In the FIG. 3b, the x-axis crosses the y-axis at the 80% of standard time
point and the y-axis crosses the x-axis at the three passengers with
DOWN-calls point. The reference traffic program is automatically switched
over when the number of passengers with DOWN-calls exceeds five
(characteristic curve A) and eight (characteristic curve B). In the
presence of three passengers with UP-calls, an improvement of up to 20% is
achieved during the change of the traffic mode at the five passengers with
DOWN-calls point as shown by the characteristic curve B.

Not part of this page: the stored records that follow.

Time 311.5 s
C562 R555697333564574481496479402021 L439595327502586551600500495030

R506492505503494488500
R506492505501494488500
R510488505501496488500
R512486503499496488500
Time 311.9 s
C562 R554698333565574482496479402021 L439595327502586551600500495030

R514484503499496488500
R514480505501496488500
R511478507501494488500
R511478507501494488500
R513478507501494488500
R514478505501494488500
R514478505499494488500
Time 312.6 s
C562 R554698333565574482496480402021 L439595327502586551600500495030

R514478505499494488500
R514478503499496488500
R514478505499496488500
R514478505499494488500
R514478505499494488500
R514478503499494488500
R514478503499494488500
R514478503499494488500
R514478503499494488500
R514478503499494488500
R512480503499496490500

The hall call assignment apparatus H described above operates in accordance
with the method according to the present invention as follows:
Dependent on the situation data of the cars and the entered calls, which
data is generated by the elevator control and is present at the input 4.2
shown in the FIG. 1 as the current situation data signals, and starting
from a first time solution calculated according to predetermined
conventional rules, possible solutions are determined for the call
allocation in the solution selection module 4. For this purpose, for
example, a method called "alpha pruning" can be employed. In this method,
a "tree" is formed the branches of which are assigned to the cars and the
calls to be served by the cars. Thus, the tree represents the possible
solution call allocation being sought. A description of the method of
"alpha pruning" is found in "Real-Time Heuristic Search: First Results" in
the Proceedings of AAAI-87, Seattle, Wash., July 1987 and in "Search: A
Survey of Recent Results" in "Exploring Artificial Intelligence", chapter
6, eds. H. E. Strobe, Morgan Kaufmann Publishers, Inc. 1988, both by
Richard E. Korf. Alpha pruning is a technique used to solve gaming and
transportation problems involving multiple combinations of moves or paths.
The branches extend between moves or destinations. A cost is assigned to
each branch and higher cost branches are "pruned off" of the tree to
determine the least costly solution. In terms of elevator control, the
branches extend between pairs of destination floors.

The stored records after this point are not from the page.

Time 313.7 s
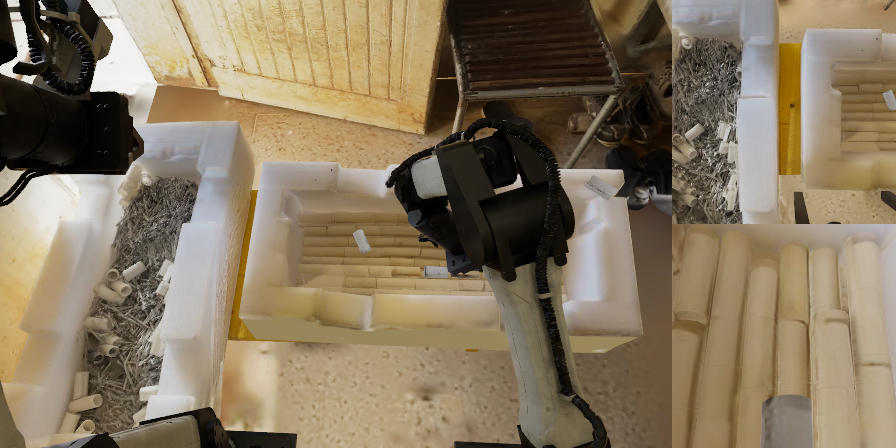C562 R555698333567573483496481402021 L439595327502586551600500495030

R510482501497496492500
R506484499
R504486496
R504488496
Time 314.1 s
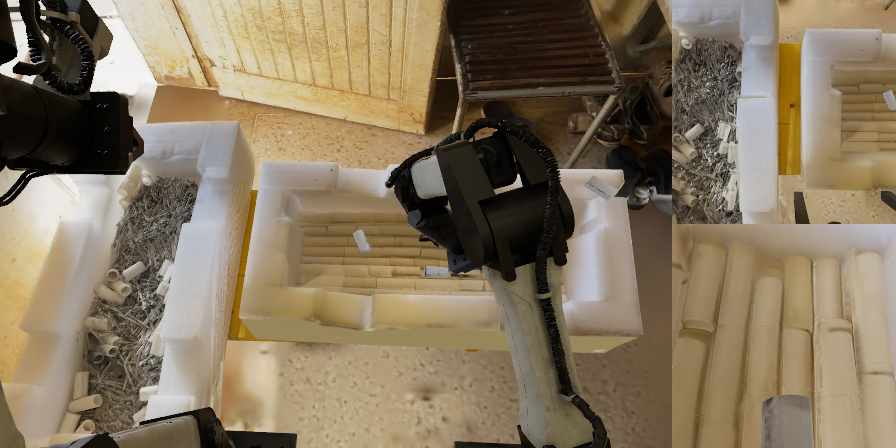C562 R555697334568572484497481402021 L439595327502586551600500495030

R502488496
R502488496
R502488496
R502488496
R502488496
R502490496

The search for a best solution is terminated if the situation data at the
input 4.2 changes. The first solution is stored as a best solution in the
solution selection module 4 and is fed to the simulator module 2 at the
input 2.3 as a probable best call allocation solution signal. From the
traffic module 1, the simulator module 2 again receives information about
the probable number of passengers waiting at a floor where there is an
entered call and estimates regarding their possible travel destinations in
the form of the output signals. From this information, the simulator
module 2 forms factors data (FIG. 2) representing the probable best
solution. Optimization criteria data signals from the elevator control are
generated at the input 3.2 and the optimization criteria is evaluated in
the calculation module 3 by a calculation function using the factors data
signals from the simulator module 2 so that a solution corresponding the
optimization criteria and the traffic conditions is found. This solution
is generated as another call allocation solution signals to the solution
selection module 4 which checks against the best solution stored therein
to determine whether this another solution is the best solution for the
call allocation. If the another solution is better than the currently
stored best solution, the solution selection module 4 stores the probable
best call allocation solution as the best solution. Then another possible
solution from the multitude of the possible solutions is generated as the
probable best call allocation solution and the above described method is
repeated.
Each time a new best solution is found and before it is stored, the
situation estimate module 5 analyses the actual situation data of the cars
and the calls with the aid of information from the simulator module 2 in
the form of the probable best call allocation solution signals from the
solution selection module 4 and the output signals from the traffic model
module 1. The module 5 predicts therefrom the future situation data of the
cars and the calls. If a new best solution found for the call allocation
would lead to an extreme future situation, such as for example a group
formation of cars (bunching), this new best solution will be discarded and
a new best solution searched for.
The hall call assignment device H described above replaces that portion of
a group elevator control which allocates hall calls. The hall call
assignment device H is designed to operate with any type of elevator
control and, therefore, must accept all of the situation data provided by
the specific elevator control in which it operates in order to improve the
performance of that elevator control. The device H accepts any and all
situation data available and is not limited to any specific set of
situation data in order to achieve the desired result of reducing
passenger waiting times.
For example, the performance of the elevator control shown in the U.S. Pat.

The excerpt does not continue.